Evaluating Lightning-Caused Wildfire Risk to Alaska’s Power Grid Infrastructure

Accurate prediction of wildfire risk is crucial for power grid decision makers, allowing them to identify areas of high risk and optimize resource allocation through strategic planning. This is particularly critical in regions like Alaska, where the risk of wildfires poses a significant threat to remote and difficult-to-access power infrastructures. In this study, we aggregate multiple sources of regional climate, topographic, lightning, and fire data to analyze the risk to the electricity grid posed by lightning-caused wildfires in Alaska.

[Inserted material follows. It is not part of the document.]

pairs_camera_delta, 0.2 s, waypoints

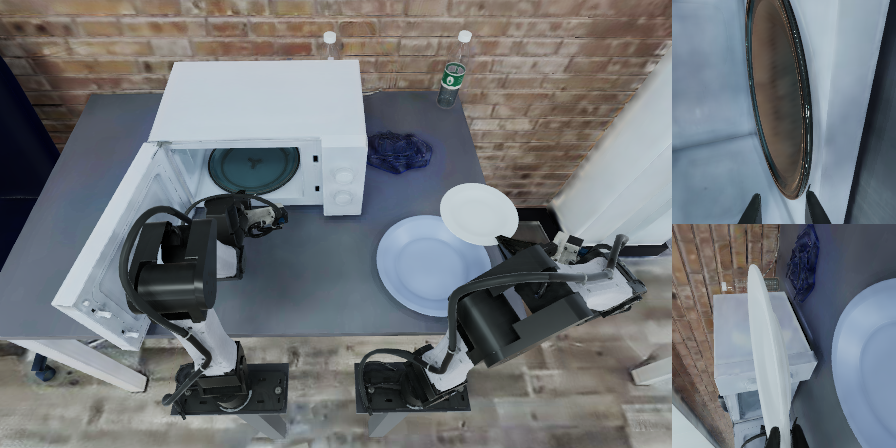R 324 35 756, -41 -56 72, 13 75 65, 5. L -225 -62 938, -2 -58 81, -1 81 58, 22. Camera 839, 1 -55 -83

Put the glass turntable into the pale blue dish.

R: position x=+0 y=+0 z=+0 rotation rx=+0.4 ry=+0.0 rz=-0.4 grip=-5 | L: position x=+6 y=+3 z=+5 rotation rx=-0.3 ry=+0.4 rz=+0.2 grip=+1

A focus area is chosen based on notable changes in lightning activity and the occurrences of lightning-induced fires, along with its proximity to densely populated areas and electric utility infrastructure. To identify key factors, we perform a significance analysis on widely recognized contributors to lightning-ignited fires and subsequently eliminate redundant features. The risk of fire occurrence (target variable) is calculated as a weighted average of two factors: the frequency of fires in the region and the distance to the nearest fire. Machine learning models, including logistic regression and multilayer perceptron, are applied. Ultimately, a decision tree regressor is used to enhance the interpretability of the results in predicting fire occurrence risk. Assigning risk values to the power grid in the designated focus area offers electric utilities in wildfire-prone regions valuable insights, enabling them to improve wildfire planning and mitigation strategies.